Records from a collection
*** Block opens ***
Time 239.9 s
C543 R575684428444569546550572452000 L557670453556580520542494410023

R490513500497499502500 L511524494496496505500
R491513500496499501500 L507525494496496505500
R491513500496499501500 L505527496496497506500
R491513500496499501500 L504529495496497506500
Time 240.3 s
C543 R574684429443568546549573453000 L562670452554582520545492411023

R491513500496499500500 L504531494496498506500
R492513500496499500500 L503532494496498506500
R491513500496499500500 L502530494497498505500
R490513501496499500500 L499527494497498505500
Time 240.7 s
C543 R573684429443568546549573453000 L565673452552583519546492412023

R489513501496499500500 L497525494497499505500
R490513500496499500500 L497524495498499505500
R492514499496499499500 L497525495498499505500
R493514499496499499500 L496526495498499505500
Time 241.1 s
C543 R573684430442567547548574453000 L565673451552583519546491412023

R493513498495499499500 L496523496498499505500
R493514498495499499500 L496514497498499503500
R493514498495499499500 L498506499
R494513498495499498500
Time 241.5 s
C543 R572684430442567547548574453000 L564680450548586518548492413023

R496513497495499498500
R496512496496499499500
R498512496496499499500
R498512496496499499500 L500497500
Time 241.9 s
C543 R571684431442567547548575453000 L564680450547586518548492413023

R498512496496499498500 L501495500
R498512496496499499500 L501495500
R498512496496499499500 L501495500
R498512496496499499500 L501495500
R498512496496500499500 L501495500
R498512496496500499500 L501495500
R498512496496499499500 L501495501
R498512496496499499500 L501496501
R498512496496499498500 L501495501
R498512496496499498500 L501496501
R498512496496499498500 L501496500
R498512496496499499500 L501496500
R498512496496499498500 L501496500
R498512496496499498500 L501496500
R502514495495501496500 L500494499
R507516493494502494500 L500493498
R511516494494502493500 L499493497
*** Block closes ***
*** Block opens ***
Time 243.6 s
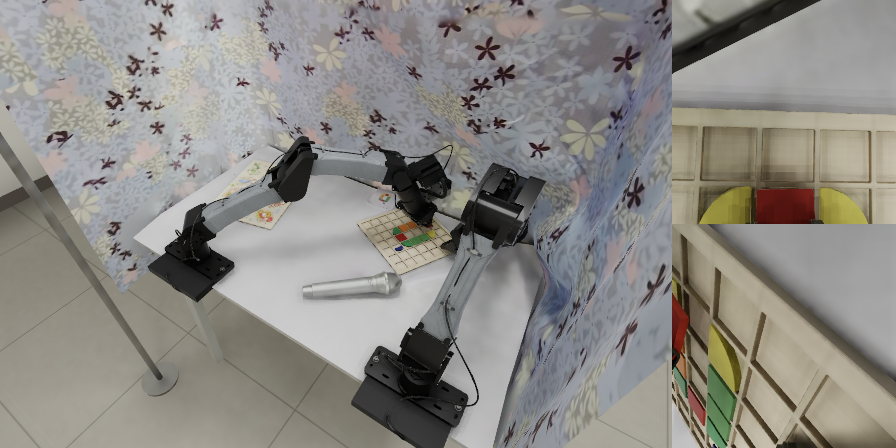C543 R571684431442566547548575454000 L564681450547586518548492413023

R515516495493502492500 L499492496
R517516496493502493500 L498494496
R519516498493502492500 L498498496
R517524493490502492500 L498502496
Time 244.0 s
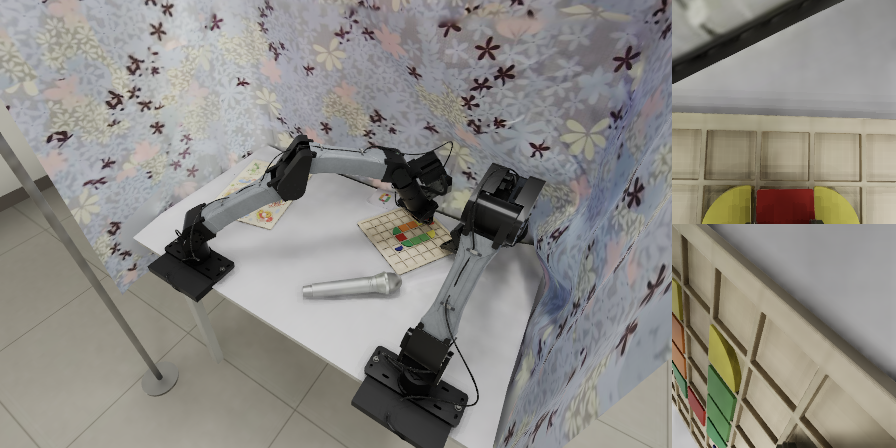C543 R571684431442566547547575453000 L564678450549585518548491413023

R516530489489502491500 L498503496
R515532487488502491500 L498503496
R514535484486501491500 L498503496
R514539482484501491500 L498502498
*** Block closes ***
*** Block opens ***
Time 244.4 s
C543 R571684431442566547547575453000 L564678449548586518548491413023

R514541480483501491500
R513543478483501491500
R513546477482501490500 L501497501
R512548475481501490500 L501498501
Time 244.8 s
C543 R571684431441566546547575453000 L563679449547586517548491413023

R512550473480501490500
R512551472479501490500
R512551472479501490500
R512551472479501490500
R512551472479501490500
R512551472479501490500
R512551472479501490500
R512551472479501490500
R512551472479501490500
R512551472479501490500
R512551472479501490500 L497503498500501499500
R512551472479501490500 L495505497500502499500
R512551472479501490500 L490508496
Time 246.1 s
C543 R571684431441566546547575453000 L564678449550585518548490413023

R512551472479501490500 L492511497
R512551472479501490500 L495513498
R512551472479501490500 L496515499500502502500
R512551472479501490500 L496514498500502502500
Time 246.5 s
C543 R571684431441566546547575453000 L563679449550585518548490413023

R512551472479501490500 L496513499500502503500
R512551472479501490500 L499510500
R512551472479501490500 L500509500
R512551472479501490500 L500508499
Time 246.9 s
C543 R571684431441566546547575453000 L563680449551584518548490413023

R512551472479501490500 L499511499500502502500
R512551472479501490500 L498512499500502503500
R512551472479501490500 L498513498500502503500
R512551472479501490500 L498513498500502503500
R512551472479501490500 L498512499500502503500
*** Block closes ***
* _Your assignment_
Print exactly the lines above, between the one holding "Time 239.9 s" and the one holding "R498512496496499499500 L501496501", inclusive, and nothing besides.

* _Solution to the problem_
Time 239.9 s
C543 R575684428444569546550572452000 L557670453556580520542494410023

R490513500497499502500 L511524494496496505500
R491513500496499501500 L507525494496496505500
R491513500496499501500 L505527496496497506500
R491513500496499501500 L504529495496497506500
Time 240.3 s
C543 R574684429443568546549573453000 L562670452554582520545492411023

R491513500496499500500 L504531494496498506500
R492513500496499500500 L503532494496498506500
R491513500496499500500 L502530494497498505500
R490513501496499500500 L499527494497498505500
Time 240.7 s
C543 R573684429443568546549573453000 L565673452552583519546492412023

R489513501496499500500 L497525494497499505500
R490513500496499500500 L497524495498499505500
R492514499496499499500 L497525495498499505500
R493514499496499499500 L496526495498499505500
Time 241.1 s
C543 R573684430442567547548574453000 L565673451552583519546491412023

R493513498495499499500 L496523496498499505500
R493514498495499499500 L496514497498499503500
R493514498495499499500 L498506499
R494513498495499498500
Time 241.5 s
C543 R572684430442567547548574453000 L564680450548586518548492413023

R496513497495499498500
R496512496496499499500
R498512496496499499500
R498512496496499499500 L500497500
Time 241.9 s
C543 R571684431442567547548575453000 L564680450547586518548492413023

R498512496496499498500 L501495500
R498512496496499499500 L501495500
R498512496496499499500 L501495500
R498512496496499499500 L501495500
R498512496496500499500 L501495500
R498512496496500499500 L501495500
R498512496496499499500 L501495501
R498512496496499499500 L501496501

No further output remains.